As near as we can tell about sexual orientation, it appears to have a very strong genetic origin.  This means that if you had never encountered the fat man, you would have still been gay, because that’s the way you were born.  As I have written before, there is a theory of the “Lovemap,” where your erotic landscape can be shaped at a very young age. An encounter with a fat man (I’ve discussed this on earlier posts on this blog) that formed an internal connection with you of eroticism before the age of eight, may be one of the reasons why you have found fat/soft men attractive almost as far back as you can remember.  Please note this doesn’t mean that “therefore” the fat man who may have abused you was the one who “made” you find fat men attractive.  Have you considered that perhaps your interest in the fat man was precisely because at that time in your life, just as you do now—you found fat men attractive?  See how just looking for “cause and effect” can get messy?
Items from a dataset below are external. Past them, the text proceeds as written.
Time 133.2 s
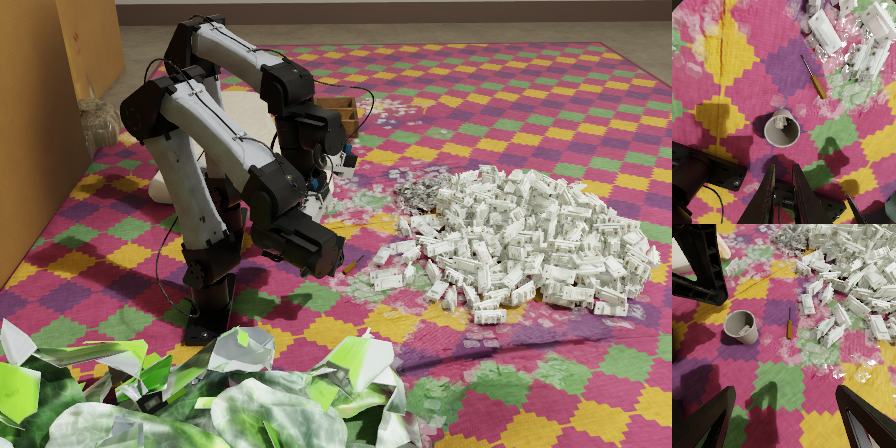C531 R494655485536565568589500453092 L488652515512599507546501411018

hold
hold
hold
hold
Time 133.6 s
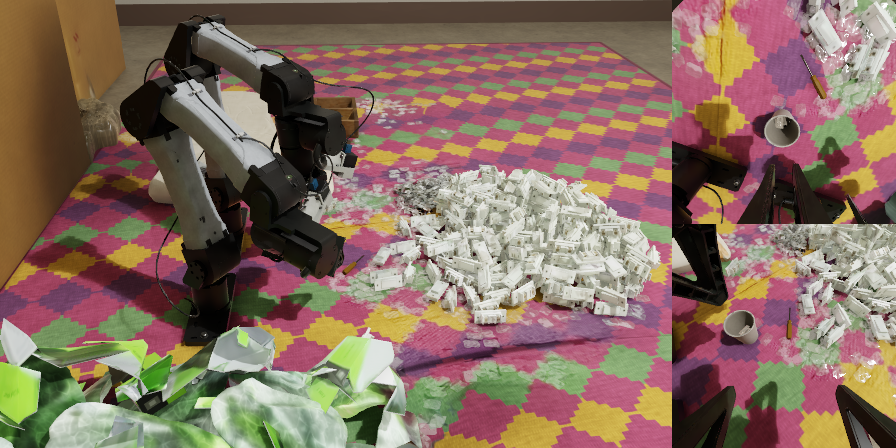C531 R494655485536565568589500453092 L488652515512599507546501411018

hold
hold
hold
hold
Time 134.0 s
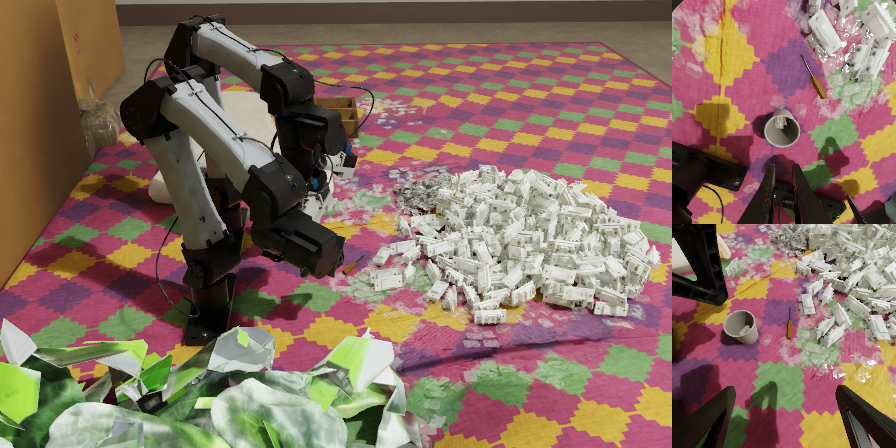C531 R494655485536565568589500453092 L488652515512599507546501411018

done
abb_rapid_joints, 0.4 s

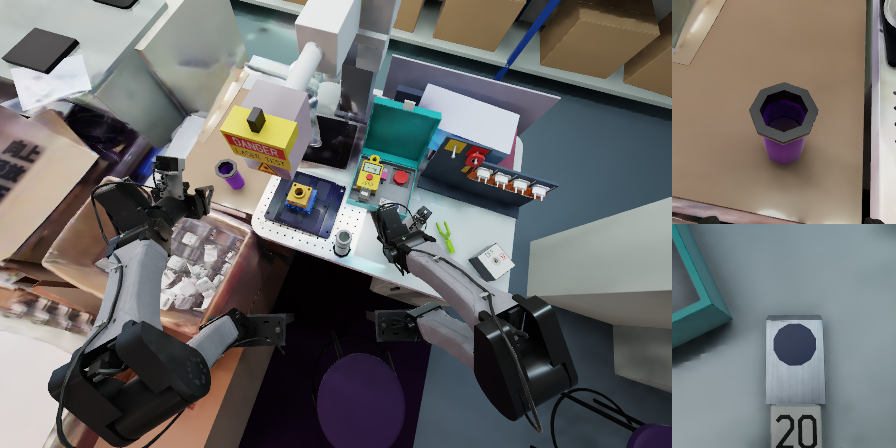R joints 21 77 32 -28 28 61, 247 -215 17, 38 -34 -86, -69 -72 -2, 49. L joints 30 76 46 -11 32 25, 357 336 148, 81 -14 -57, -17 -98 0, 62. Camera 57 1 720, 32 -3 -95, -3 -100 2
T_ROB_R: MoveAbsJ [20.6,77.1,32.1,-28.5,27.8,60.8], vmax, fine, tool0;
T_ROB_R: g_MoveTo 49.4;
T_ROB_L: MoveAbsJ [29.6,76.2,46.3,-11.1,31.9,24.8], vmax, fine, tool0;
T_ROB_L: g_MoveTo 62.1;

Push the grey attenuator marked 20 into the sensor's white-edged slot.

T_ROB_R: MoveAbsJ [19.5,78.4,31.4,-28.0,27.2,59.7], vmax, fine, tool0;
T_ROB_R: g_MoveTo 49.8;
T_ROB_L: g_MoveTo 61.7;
So—let’s try to play with your questions:

1)  1)  Is this like smoking, where you can “quit it” and become a “recovering smoker?” (That’s not exactly your question, but I’m not going to use your exact questions, because the way you ask them starts to trip you up before you can get anywhere).

I had a friend who spent 7 years seeing a psychiatrist twice a week.  His psychiatrist told him it was “Ok for you to have these desires—it’s just wrong for you to act out on them.”  When my friend saw a gay psychiatrist, the first session, he was told, “There’s nothing wrong with you.  You’re gay.  Of course you have gay fantasies.  You’re gay.”  My friend’s world turned upside down.  He literally booked a trip around the world.  He embraced his gay self and didn’t need therapy anymore.  That’s where he was when I met him and we became friends.

See, many of us who work in therapy get “twitchy” when people try to compare smoking or alcoholism with their sexuality.  Your body does not naturally require cigarettes or a martini. That’s why a person can never have another cigarette or another martini and be just fine.  But we know sex is what’s called a “drive.”  It’s a central part of being a human being.  If you try to shut off your sexuality, you can end up seriously damaging yourself.

To the best of our current scientific knowledge, you can’t “stop” being gay.  That’s why it’s called a “sexual orientation,” and not a “sexual preference.”  You don’t get to “choose” your sexual orientation.  A lot of people have worked very hard to try to change sexual orientation-and to the best of our scientific knowledge—they just can’t do it.  They are sometimes able to change sexual behavior—but that’s not sexual orientation.  The desire—the interest—the excitement will still be there.  There are also some people who are bisexual, who are able to be faithful to their male or female partner, but that’s a very different issue.  In other words, trying to shut off your sexuality will usually cause damage.  Being connected to your sexuality—whether it’s gay or bisexual, tends to empower you.  But if you’re not bisexual, and you’re not straight, then no—to the best of our knowledge, you are not able to change your gay sexual orientation, where all the years of messiness can be brushed away and you get to live happily ever after with your wife.

2)   2) Can I change my behavior?

Oh, yes, you can always change your behavior.  There are, however, some behaviors that are very difficult to change.  For example, if you remember me mentioning the “Lovemap,” sometimes a person’s erotic landscape can be damaged (Money called them “vandalized”).  For example, a very common paraphilia (a medical/psychiatric term—I would never use the word obsession with a patient) is a man (and most paraphilias are seen in men, rather than women) is a focus on women’s shoes.  Such a man has no interest in establishing a relationship with an actual woman—he can only have a sexual experience with a woman’s shoe.   We believe this happened when he was very young—what we call “pre-verbal”—before he had much of an actual vocabulary.  Perhaps he was playing in his mother’s closet and his eroticism became “fused” with the touch/smell/sight of female shoes.  Lovemaps that have been damaged at a pre-verbal stage are difficult to treat with “talk therapy.”  That’s logical right?  You’re trying to use “talk” to change a behavior that was shaped before the person could really speak.  If a Lovemap is damaged to the extent a person cannot form a relationship with another human being, and this happened at a pre-verbal stage, one treatment is to use a medication that greatly reduces his sexual drive.  This usually brings a great sense of relief, and then “talk therapy” seems to work more effectively.

But in your case, as near as I can tell, you have been able to form a caring and human relationship with your wife and your children, so I don’t think your interest in fat men is a paraphilia at all.  I do think it is a “kink”—and some other kinks are men who like women with large breasts, or women who find men with tattoos attractive.  So—let’s review—being gay means you are attracted to men.  Your particular kinky interest is for a particular type of man—a fat man, a soft man, an ex jock.  Is this really any different than a woman who is sexually attracted to men, being more drawn to a blonde than a brunette, or to a hairier man than to a man with little hair?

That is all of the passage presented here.